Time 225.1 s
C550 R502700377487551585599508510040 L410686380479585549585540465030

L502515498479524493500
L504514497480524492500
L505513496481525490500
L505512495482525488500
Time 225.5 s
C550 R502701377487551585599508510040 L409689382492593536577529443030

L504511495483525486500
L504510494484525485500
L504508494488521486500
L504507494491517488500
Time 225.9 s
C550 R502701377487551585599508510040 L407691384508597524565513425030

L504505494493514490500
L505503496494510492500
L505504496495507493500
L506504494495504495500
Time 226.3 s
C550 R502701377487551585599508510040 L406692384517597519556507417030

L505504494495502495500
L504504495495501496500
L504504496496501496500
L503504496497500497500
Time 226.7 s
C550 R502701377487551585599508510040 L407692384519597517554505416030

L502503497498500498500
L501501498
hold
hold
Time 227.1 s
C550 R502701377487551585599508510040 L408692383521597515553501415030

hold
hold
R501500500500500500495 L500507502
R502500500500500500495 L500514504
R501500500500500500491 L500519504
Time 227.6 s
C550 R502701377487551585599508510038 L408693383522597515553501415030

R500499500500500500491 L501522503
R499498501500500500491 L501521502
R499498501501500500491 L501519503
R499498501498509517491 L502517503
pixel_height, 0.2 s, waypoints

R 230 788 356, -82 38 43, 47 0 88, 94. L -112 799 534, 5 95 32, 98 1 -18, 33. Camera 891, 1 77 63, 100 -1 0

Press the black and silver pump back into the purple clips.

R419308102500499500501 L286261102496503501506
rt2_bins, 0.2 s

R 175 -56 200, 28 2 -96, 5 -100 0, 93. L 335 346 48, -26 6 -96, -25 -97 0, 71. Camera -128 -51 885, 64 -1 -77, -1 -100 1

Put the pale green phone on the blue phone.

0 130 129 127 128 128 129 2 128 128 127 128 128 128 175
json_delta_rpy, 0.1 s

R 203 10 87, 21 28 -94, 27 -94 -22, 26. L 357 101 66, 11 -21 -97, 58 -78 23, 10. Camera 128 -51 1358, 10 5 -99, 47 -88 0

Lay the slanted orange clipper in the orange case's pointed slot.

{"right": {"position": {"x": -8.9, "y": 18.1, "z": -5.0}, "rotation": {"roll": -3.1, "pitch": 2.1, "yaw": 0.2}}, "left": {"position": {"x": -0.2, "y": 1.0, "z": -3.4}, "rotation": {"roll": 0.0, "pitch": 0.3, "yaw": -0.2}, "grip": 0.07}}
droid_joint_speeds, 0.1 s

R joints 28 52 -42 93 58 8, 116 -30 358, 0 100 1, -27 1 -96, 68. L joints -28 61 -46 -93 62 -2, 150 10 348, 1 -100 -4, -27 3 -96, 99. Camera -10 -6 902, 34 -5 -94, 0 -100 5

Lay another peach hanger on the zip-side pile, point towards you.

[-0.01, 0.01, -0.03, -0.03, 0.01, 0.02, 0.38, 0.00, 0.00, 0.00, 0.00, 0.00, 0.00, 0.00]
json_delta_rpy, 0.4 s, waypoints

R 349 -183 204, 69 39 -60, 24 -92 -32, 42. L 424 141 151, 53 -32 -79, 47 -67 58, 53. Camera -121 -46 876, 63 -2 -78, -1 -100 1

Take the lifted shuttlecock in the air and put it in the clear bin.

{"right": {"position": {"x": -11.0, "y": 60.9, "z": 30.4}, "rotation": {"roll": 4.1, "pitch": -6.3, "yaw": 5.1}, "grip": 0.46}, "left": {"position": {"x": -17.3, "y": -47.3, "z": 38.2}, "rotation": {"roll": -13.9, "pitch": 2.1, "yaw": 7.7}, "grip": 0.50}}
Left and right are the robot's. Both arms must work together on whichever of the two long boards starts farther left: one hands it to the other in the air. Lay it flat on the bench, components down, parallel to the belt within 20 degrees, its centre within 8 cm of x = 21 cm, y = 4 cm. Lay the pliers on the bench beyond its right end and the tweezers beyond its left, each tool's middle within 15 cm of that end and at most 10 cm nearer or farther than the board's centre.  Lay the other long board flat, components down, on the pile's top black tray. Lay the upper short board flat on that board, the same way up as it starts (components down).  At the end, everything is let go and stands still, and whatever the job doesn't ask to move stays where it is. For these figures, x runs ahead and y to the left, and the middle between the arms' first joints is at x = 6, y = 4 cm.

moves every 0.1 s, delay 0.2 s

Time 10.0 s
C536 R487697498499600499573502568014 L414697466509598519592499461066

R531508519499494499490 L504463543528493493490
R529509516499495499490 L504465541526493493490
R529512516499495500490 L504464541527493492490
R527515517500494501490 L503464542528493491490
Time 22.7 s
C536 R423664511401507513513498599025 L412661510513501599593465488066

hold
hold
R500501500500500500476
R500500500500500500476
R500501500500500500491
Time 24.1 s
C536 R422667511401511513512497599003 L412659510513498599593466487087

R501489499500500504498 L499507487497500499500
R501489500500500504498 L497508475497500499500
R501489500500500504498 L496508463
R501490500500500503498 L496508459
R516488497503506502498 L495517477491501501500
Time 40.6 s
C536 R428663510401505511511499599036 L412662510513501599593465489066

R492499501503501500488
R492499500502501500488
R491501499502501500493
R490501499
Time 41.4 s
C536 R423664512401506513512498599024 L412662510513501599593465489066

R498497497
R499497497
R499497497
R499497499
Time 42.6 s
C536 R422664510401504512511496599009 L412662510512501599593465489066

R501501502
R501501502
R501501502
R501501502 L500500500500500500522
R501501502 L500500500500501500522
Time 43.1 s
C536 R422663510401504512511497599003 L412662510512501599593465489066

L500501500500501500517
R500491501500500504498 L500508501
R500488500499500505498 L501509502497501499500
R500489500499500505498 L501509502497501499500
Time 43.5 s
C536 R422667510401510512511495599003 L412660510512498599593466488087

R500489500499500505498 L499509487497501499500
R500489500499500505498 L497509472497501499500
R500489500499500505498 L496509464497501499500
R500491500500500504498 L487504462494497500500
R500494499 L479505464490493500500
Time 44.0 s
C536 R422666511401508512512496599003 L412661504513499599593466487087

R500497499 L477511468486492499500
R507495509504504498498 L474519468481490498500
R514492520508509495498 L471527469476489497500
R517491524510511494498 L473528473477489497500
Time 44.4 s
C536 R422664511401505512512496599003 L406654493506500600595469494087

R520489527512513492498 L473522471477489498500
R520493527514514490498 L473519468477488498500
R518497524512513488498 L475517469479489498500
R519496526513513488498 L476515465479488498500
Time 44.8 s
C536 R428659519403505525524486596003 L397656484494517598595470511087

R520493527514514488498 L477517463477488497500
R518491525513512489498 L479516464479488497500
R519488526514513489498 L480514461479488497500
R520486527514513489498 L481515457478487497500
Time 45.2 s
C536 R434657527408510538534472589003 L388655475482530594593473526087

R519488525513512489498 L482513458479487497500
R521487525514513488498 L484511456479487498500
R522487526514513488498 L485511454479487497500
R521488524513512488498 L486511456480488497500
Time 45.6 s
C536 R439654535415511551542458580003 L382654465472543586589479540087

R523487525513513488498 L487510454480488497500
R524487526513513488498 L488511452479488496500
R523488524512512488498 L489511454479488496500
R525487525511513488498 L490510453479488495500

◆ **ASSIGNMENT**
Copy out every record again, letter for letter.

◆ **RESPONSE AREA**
Time 225.1 s
C550 R502700377487551585599508510040 L410686380479585549585540465030

L502515498479524493500
L504514497480524492500
L505513496481525490500
L505512495482525488500
Time 225.5 s
C550 R502701377487551585599508510040 L409689382492593536577529443030

L504511495483525486500
L504510494484525485500
L504508494488521486500
L504507494491517488500
Time 225.9 s
C550 R502701377487551585599508510040 L407691384508597524565513425030

L504505494493514490500
L505503496494510492500
L505504496495507493500
L506504494495504495500
Time 226.3 s
C550 R502701377487551585599508510040 L406692384517597519556507417030

L505504494495502495500
L504504495495501496500
L504504496496501496500
L503504496497500497500
Time 226.7 s
C550 R502701377487551585599508510040 L407692384519597517554505416030

L502503497498500498500
L501501498
hold
hold
Time 227.1 s
C550 R502701377487551585599508510040 L408692383521597515553501415030

hold
hold
R501500500500500500495 L500507502
R502500500500500500495 L500514504
R501500500500500500491 L500519504
Time 227.6 s
C550 R502701377487551585599508510038 L408693383522597515553501415030

R500499500500500500491 L501522503
R499498501500500500491 L501521502
R499498501501500500491 L501519503
R499498501498509517491 L502517503
pixel_height, 0.2 s, waypoints

R 230 788 356, -82 38 43, 47 0 88, 94. L -112 799 534, 5 95 32, 98 1 -18, 33. Camera 891, 1 77 63, 100 -1 0

Press the black and silver pump back into the purple clips.

R419308102500499500501 L286261102496503501506
rt2_bins, 0.2 s

R 175 -56 200, 28 2 -96, 5 -100 0, 93. L 335 346 48, -26 6 -96, -25 -97 0, 71. Camera -128 -51 885, 64 -1 -77, -1 -100 1

Put the pale green phone on the blue phone.

0 130 129 127 128 128 129 2 128 128 127 128 128 128 175
json_delta_rpy, 0.1 s

R 203 10 87, 21 28 -94, 27 -94 -22, 26. L 357 101 66, 11 -21 -97, 58 -78 23, 10. Camera 128 -51 1358, 10 5 -99, 47 -88 0

Lay the slanted orange clipper in the orange case's pointed slot.

{"right": {"position": {"x": -8.9, "y": 18.1, "z": -5.0}, "rotation": {"roll": -3.1, "pitch": 2.1, "yaw": 0.2}}, "left": {"position": {"x": -0.2, "y": 1.0, "z": -3.4}, "rotation": {"roll": 0.0, "pitch": 0.3, "yaw": -0.2}, "grip": 0.07}}
droid_joint_speeds, 0.1 s

R joints 28 52 -42 93 58 8, 116 -30 358, 0 100 1, -27 1 -96, 68. L joints -28 61 -46 -93 62 -2, 150 10 348, 1 -100 -4, -27 3 -96, 99. Camera -10 -6 902, 34 -5 -94, 0 -100 5

Lay another peach hanger on the zip-side pile, point towards you.

[-0.01, 0.01, -0.03, -0.03, 0.01, 0.02, 0.38, 0.00, 0.00, 0.00, 0.00, 0.00, 0.00, 0.00]
json_delta_rpy, 0.4 s, waypoints

R 349 -183 204, 69 39 -60, 24 -92 -32, 42. L 424 141 151, 53 -32 -79, 47 -67 58, 53. Camera -121 -46 876, 63 -2 -78, -1 -100 1

Take the lifted shuttlecock in the air and put it in the clear bin.

{"right": {"position": {"x": -11.0, "y": 60.9, "z": 30.4}, "rotation": {"roll": 4.1, "pitch": -6.3, "yaw": 5.1}, "grip": 0.46}, "left": {"position": {"x": -17.3, "y": -47.3, "z": 38.2}, "rotation": {"roll": -13.9, "pitch": 2.1, "yaw": 7.7}, "grip": 0.50}}
Left and right are the robot's. Both arms must work together on whichever of the two long boards starts farther left: one hands it to the other in the air. Lay it flat on the bench, components down, parallel to the belt within 20 degrees, its centre within 8 cm of x = 21 cm, y = 4 cm. Lay the pliers on the bench beyond its right end and the tweezers beyond its left, each tool's middle within 15 cm of that end and at most 10 cm nearer or farther than the board's centre.  Lay the other long board flat, components down, on the pile's top black tray. Lay the upper short board flat on that board, the same way up as it starts (components down).  At the end, everything is let go and stands still, and whatever the job doesn't ask to move stays where it is. For these figures, x runs ahead and y to the left, and the middle between the arms' first joints is at x = 6, y = 4 cm.

moves every 0.1 s, delay 0.2 s

Time 10.0 s
C536 R487697498499600499573502568014 L414697466509598519592499461066

R531508519499494499490 L504463543528493493490
R529509516499495499490 L504465541526493493490
R529512516499495500490 L504464541527493492490
R527515517500494501490 L503464542528493491490
Time 22.7 s
C536 R423664511401507513513498599025 L412661510513501599593465488066

hold
hold
R500501500500500500476
R500500500500500500476
R500501500500500500491
Time 24.1 s
C536 R422667511401511513512497599003 L412659510513498599593466487087

R501489499500500504498 L499507487497500499500
R501489500500500504498 L497508475497500499500
R501489500500500504498 L496508463
R501490500500500503498 L496508459
R516488497503506502498 L495517477491501501500
Time 40.6 s
C536 R428663510401505511511499599036 L412662510513501599593465489066

R492499501503501500488
R492499500502501500488
R491501499502501500493
R490501499
Time 41.4 s
C536 R423664512401506513512498599024 L412662510513501599593465489066

R498497497
R499497497
R499497497
R499497499
Time 42.6 s
C536 R422664510401504512511496599009 L412662510512501599593465489066

R501501502
R501501502
R501501502
R501501502 L500500500500500500522
R501501502 L500500500500501500522
Time 43.1 s
C536 R422663510401504512511497599003 L412662510512501599593465489066

L500501500500501500517
R500491501500500504498 L500508501
R500488500499500505498 L501509502497501499500
R500489500499500505498 L501509502497501499500
Time 43.5 s
C536 R422667510401510512511495599003 L412660510512498599593466488087

R500489500499500505498 L499509487497501499500
R500489500499500505498 L497509472497501499500
R500489500499500505498 L496509464497501499500
R500491500500500504498 L487504462494497500500
R500494499 L479505464490493500500
Time 44.0 s
C536 R422666511401508512512496599003 L412661504513499599593466487087

R500497499 L477511468486492499500
R507495509504504498498 L474519468481490498500
R514492520508509495498 L471527469476489497500
R517491524510511494498 L473528473477489497500
Time 44.4 s
C536 R422664511401505512512496599003 L406654493506500600595469494087

R520489527512513492498 L473522471477489498500
R520493527514514490498 L473519468477488498500
R518497524512513488498 L475517469479489498500
R519496526513513488498 L476515465479488498500
Time 44.8 s
C536 R428659519403505525524486596003 L397656484494517598595470511087

R520493527514514488498 L477517463477488497500
R518491525513512489498 L479516464479488497500
R519488526514513489498 L480514461479488497500
R520486527514513489498 L481515457478487497500
Time 45.2 s
C536 R434657527408510538534472589003 L388655475482530594593473526087

R519488525513512489498 L482513458479487497500
R521487525514513488498 L484511456479487498500
R522487526514513488498 L485511454479487497500
R521488524513512488498 L486511456480488497500
Time 45.6 s
C536 R439654535415511551542458580003 L382654465472543586589479540087

R523487525513513488498 L487510454480488497500
R524487526513513488498 L488511452479488496500
R523488524512512488498 L489511454479488496500
R525487525511513488498 L490510453479488495500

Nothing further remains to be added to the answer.